Vhomo turned to face him, excitement barely veiled behind his sharp eyes and composed features. The man was his father’s choice—a seasoned retainer sent not only to assist but also to observe, to report, perhaps even to restrain. Vhomo had always known that. But now, with the fire of war on the wind, he had no intention of letting this moment slip into another man’s hands.

"Yes," he said finally, "send word to Father. Inform him that the Chorsi are mobilizing, and that we may soon meet them in battle."

The man nodded, already turning as if to carry out the order, but Vhomo’s next words made him pause.

"—But tell him we’ll be marching without him."

A brief silence fell between them, punctuated only by the whinnying of horses nearby and the faint call of herdsmen in the distance.

"He won’t reach us in time," Vhomo continued, voice steady. "By the time his warbands arrive, the goats will be gone, the sheep scattered, and our warriors angry that we let our land burn beneath our feet. We have a herd to protect. What excuse shall I give them while we cower and wait?"
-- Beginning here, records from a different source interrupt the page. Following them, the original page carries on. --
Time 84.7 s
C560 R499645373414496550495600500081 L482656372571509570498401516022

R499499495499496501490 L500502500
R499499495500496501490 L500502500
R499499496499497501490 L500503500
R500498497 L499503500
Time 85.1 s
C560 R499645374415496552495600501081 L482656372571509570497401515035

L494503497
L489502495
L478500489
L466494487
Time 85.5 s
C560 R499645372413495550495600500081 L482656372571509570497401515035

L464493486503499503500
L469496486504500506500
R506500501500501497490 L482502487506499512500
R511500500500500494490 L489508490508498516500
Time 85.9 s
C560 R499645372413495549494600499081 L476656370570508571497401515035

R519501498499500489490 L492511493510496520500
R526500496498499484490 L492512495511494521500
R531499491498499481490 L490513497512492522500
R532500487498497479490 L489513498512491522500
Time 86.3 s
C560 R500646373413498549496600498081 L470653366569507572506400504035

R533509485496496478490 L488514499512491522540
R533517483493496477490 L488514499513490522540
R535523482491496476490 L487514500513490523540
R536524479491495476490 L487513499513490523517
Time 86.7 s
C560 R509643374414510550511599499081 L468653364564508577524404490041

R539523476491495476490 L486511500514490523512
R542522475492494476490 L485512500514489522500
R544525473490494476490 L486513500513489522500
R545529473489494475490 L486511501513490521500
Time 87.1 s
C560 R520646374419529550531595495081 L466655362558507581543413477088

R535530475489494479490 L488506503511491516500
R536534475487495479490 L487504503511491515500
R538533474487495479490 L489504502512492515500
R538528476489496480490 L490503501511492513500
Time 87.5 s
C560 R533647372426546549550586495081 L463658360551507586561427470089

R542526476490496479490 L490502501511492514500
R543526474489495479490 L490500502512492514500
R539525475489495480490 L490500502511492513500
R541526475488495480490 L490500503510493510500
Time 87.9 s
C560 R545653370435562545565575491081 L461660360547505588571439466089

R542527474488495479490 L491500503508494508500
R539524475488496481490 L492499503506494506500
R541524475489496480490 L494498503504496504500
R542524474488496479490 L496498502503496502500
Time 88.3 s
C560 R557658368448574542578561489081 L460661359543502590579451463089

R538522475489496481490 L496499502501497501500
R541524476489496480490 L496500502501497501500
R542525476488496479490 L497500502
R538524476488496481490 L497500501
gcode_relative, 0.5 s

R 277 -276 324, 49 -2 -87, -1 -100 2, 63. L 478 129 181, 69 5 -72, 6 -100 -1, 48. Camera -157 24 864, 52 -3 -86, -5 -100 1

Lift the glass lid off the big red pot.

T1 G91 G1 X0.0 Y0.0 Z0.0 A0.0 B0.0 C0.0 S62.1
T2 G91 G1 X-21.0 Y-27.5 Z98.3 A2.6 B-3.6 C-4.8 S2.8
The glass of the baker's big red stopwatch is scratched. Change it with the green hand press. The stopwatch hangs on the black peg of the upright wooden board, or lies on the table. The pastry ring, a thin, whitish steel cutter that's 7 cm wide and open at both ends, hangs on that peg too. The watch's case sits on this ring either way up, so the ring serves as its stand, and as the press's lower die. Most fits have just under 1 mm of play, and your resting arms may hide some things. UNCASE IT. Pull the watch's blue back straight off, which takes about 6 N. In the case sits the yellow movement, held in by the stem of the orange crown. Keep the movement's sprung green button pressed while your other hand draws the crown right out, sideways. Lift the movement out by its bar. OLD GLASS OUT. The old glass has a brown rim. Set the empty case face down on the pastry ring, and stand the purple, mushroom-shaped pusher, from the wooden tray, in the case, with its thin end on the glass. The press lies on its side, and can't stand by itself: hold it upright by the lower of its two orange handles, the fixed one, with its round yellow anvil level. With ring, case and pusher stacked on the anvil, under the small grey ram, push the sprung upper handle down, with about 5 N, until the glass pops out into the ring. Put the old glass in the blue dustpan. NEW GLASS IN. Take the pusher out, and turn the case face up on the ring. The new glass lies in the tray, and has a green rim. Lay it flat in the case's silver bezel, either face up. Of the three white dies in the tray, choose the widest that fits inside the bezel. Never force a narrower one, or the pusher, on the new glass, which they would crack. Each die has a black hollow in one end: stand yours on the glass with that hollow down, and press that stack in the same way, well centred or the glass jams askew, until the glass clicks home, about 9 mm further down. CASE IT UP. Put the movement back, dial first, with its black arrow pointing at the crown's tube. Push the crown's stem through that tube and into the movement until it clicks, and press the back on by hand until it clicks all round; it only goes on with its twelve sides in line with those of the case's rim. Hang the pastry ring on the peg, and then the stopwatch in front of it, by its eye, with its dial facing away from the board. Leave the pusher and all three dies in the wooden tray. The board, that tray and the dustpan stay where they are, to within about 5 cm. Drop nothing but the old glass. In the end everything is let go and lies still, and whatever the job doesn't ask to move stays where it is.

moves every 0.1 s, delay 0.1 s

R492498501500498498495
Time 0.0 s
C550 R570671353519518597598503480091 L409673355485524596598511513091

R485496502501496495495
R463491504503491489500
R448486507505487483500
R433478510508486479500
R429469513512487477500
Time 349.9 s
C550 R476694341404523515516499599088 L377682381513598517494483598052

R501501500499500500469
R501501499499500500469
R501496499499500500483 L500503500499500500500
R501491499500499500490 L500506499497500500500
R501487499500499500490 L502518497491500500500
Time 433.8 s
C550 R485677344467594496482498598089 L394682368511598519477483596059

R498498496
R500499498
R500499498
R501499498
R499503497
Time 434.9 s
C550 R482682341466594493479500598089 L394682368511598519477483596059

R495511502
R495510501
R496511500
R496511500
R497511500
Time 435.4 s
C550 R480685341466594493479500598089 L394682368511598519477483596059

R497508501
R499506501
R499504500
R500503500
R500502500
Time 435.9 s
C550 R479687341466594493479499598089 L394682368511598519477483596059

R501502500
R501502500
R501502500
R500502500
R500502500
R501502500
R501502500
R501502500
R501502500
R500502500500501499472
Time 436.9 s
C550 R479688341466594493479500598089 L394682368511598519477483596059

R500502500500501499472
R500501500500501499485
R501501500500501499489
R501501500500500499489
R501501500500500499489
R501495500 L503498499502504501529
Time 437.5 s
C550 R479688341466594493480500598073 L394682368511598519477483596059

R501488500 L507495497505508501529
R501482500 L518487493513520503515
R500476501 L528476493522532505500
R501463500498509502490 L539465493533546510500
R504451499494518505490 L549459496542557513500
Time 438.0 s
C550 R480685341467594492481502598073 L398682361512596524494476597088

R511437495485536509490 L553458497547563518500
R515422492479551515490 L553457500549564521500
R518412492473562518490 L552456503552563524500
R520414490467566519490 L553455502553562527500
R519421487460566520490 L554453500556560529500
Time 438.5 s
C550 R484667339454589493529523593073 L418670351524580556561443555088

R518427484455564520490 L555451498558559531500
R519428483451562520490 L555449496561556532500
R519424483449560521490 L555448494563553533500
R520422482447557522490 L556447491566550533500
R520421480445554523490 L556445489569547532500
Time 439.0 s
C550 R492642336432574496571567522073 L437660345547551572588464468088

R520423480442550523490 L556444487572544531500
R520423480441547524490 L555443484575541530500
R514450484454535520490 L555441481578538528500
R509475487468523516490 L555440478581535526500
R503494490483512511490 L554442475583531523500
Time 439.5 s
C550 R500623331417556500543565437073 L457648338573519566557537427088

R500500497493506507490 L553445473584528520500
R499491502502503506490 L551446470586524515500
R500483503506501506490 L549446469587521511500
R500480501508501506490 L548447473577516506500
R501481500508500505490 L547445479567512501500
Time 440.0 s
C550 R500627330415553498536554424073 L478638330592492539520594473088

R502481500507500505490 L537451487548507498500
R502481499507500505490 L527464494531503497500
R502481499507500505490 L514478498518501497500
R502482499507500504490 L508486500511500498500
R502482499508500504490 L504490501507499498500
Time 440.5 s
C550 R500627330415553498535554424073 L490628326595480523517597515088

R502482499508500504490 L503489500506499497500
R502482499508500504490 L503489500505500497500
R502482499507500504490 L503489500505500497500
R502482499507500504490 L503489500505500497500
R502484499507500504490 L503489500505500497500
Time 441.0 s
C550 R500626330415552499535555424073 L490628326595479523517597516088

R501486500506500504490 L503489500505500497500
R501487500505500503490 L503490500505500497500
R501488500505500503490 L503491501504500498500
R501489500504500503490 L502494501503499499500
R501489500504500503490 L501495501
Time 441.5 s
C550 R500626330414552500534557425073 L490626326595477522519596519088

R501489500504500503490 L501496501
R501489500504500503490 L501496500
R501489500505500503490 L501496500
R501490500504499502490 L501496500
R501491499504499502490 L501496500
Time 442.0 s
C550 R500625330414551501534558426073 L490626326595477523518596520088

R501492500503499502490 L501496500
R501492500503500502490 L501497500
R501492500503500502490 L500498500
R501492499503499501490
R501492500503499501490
The older man arched a brow. "You could call the herd inside the settlement. Fortify. Buy time. It would be wiser than risking everything on open ground."

Vhomo smiled thinly—the kind of smile that didn’t reach the eyes, but still told the truth.

"No," he said. "We will march at once. We are not sheep to hide behind walls while wolves circle. Our warriors will not tolerate timidity—not when the enemy treads on their own soil."

The man studied him for a long moment. Behind the sharp cheekbones and the fire of youth in his eyes, he saw it clearly now—not just the eagerness to fight, but the hunger for something greater. Vhomo didn’t want a shared victory. He wanted his moment. A triumph unmarred by his father’s shadow or his brothers’ names. He wanted no one to claim what would soon be his. fɾeewebnoveℓ.co๓

"I see," the man said at last "Then shall I raise the warriors?"

"Yes," Vhomo said. "Send word. Let every clan and household hear of the Chorsi aggression. Tell them our herds have been threatened and that our blood will not be spilled without answer. "

He paused, eyes fixed on the distant hills, as if already watching the coming battle unfold.

"Let them rise as one, and ride as stormclouds roll down these mountains."

The older man gave a small nod, turned, and left to carry out the order. Vhomo remained where he stood, feeling the wind lift through the valley, ruffling his cloak like the wings of something ancient.

He had made his choice.

But in this stillness, before the first cry of war—Vhomo let himself believe, if only for a moment, that he was already victorious.